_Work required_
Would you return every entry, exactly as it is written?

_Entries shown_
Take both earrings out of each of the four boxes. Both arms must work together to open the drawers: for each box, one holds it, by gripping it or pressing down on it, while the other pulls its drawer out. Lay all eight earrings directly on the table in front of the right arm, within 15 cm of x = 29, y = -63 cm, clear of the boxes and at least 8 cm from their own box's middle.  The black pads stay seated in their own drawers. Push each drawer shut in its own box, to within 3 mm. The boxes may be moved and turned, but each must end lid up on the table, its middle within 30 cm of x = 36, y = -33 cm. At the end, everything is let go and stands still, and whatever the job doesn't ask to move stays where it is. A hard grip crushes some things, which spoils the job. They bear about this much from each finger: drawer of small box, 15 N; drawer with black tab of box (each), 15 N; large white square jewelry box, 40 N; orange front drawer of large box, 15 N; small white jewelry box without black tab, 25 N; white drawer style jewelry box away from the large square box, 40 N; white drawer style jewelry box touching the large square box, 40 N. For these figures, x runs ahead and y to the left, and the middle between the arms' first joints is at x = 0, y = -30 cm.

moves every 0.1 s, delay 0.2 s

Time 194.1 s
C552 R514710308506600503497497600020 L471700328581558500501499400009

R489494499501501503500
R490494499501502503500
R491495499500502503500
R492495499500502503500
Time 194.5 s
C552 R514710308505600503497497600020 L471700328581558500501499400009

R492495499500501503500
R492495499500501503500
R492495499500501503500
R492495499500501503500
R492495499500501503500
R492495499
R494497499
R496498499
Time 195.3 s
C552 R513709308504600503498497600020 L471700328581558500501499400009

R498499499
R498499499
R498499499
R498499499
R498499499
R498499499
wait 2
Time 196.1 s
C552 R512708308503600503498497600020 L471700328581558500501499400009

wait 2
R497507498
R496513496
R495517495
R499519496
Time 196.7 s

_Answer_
Take both earrings out of each of the four boxes. Both arms must work together to open the drawers: for each box, one holds it, by gripping it or pressing down on it, while the other pulls its drawer out. Lay all eight earrings directly on the table in front of the right arm, within 15 cm of x = 29, y = -63 cm, clear of the boxes and at least 8 cm from their own box's middle.  The black pads stay seated in their own drawers. Push each drawer shut in its own box, to within 3 mm. The boxes may be moved and turned, but each must end lid up on the table, its middle within 30 cm of x = 36, y = -33 cm. At the end, everything is let go and stands still, and whatever the job doesn't ask to move stays where it is. A hard grip crushes some things, which spoils the job. They bear about this much from each finger: drawer of small box, 15 N; drawer with black tab of box (each), 15 N; large white square jewelry box, 40 N; orange front drawer of large box, 15 N; small white jewelry box without black tab, 25 N; white drawer style jewelry box away from the large square box, 40 N; white drawer style jewelry box touching the large square box, 40 N. For these figures, x runs ahead and y to the left, and the middle between the arms' first joints is at x = 0, y = -30 cm.

moves every 0.1 s, delay 0.2 s

Time 194.1 s
C552 R514710308506600503497497600020 L471700328581558500501499400009

R489494499501501503500
R490494499501502503500
R491495499500502503500
R492495499500502503500
Time 194.5 s
C552 R514710308505600503497497600020 L471700328581558500501499400009

R492495499500501503500
R492495499500501503500
R492495499500501503500
R492495499500501503500
R492495499500501503500
R492495499
R494497499
R496498499
Time 195.3 s
C552 R513709308504600503498497600020 L471700328581558500501499400009

R498499499
R498499499
R498499499
R498499499
R498499499
R498499499
wait 2
Time 196.1 s
C552 R512708308503600503498497600020 L471700328581558500501499400009

wait 2
R497507498
R496513496
R495517495
R499519496
Time 196.7 s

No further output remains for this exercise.